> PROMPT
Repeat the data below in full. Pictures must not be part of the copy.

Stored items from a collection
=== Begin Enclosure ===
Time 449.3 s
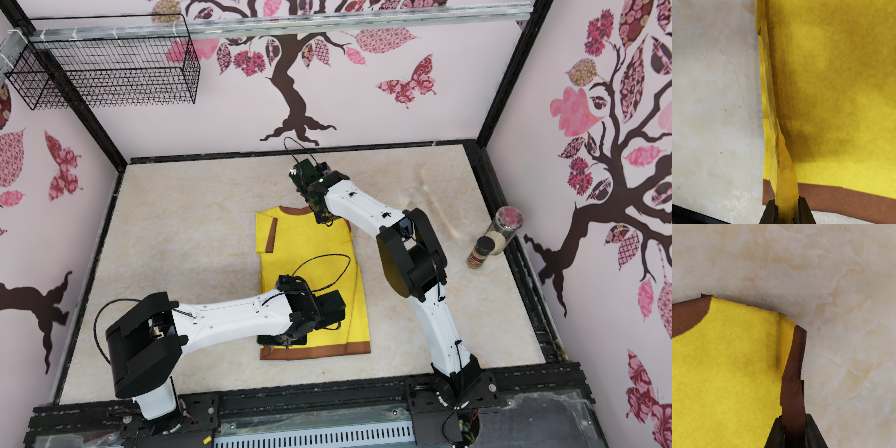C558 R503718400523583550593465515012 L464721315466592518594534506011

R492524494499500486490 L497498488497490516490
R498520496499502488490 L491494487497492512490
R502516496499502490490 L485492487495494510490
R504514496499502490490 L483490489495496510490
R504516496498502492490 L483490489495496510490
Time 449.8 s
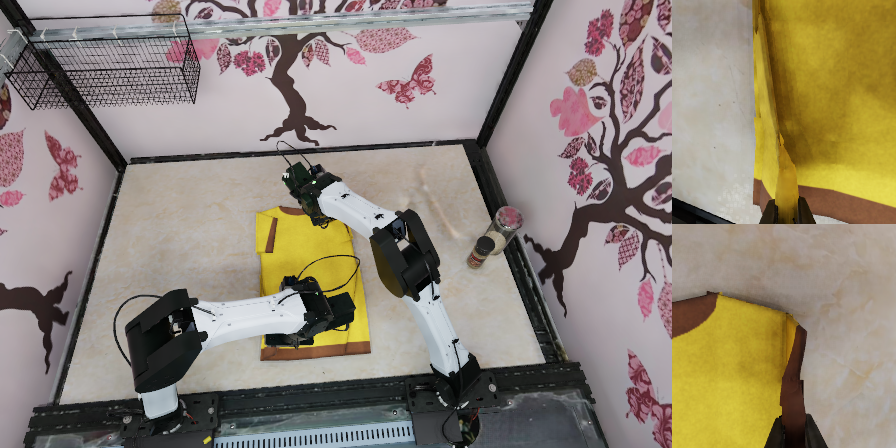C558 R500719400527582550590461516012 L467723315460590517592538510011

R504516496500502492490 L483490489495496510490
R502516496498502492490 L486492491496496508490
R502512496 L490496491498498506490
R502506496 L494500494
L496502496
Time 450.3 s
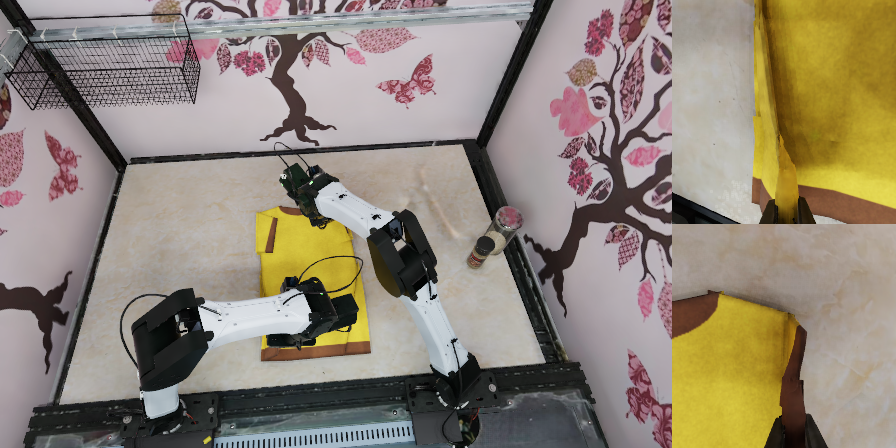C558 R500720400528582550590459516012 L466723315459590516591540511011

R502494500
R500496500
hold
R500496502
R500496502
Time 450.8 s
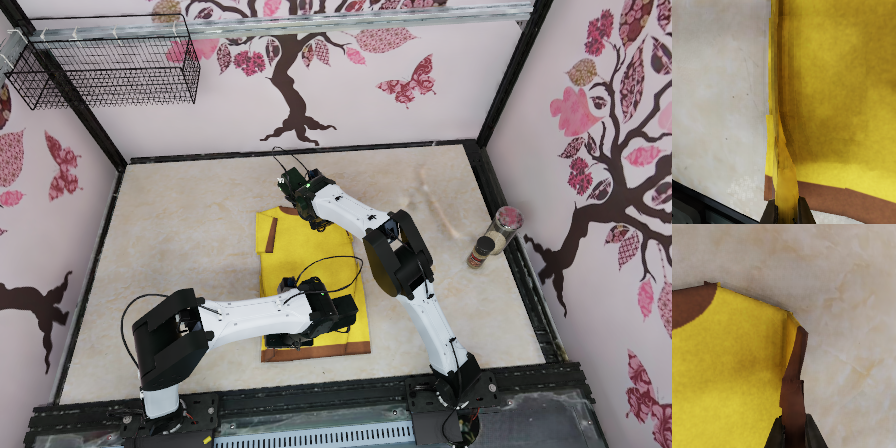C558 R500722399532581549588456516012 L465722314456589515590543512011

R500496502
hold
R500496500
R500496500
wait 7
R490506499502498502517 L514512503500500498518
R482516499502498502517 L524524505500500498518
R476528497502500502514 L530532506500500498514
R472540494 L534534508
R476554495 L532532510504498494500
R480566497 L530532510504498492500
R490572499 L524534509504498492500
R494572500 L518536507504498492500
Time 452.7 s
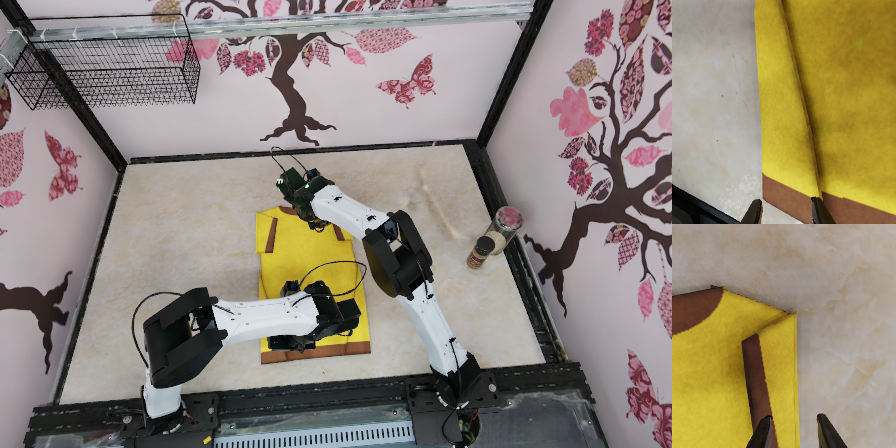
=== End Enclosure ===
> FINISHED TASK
Time 449.3 s
C558 R503718400523583550593465515012 L464721315466592518594534506011

R492524494499500486490 L497498488497490516490
R498520496499502488490 L491494487497492512490
R502516496499502490490 L485492487495494510490
R504514496499502490490 L483490489495496510490
R504516496498502492490 L483490489495496510490
Time 449.8 s
C558 R500719400527582550590461516012 L467723315460590517592538510011

R504516496500502492490 L483490489495496510490
R502516496498502492490 L486492491496496508490
R502512496 L490496491498498506490
R502506496 L494500494
L496502496
Time 450.3 s
C558 R500720400528582550590459516012 L466723315459590516591540511011

R502494500
R500496500
hold
R500496502
R500496502
Time 450.8 s
C558 R500722399532581549588456516012 L465722314456589515590543512011

R500496502
hold
R500496500
R500496500
wait 7
R490506499502498502517 L514512503500500498518
R482516499502498502517 L524524505500500498518
R476528497502500502514 L530532506500500498514
R472540494 L534534508
R476554495 L532532510504498494500
R480566497 L530532510504498492500
R490572499 L524534509504498492500
R494572500 L518536507504498492500
Time 452.7 s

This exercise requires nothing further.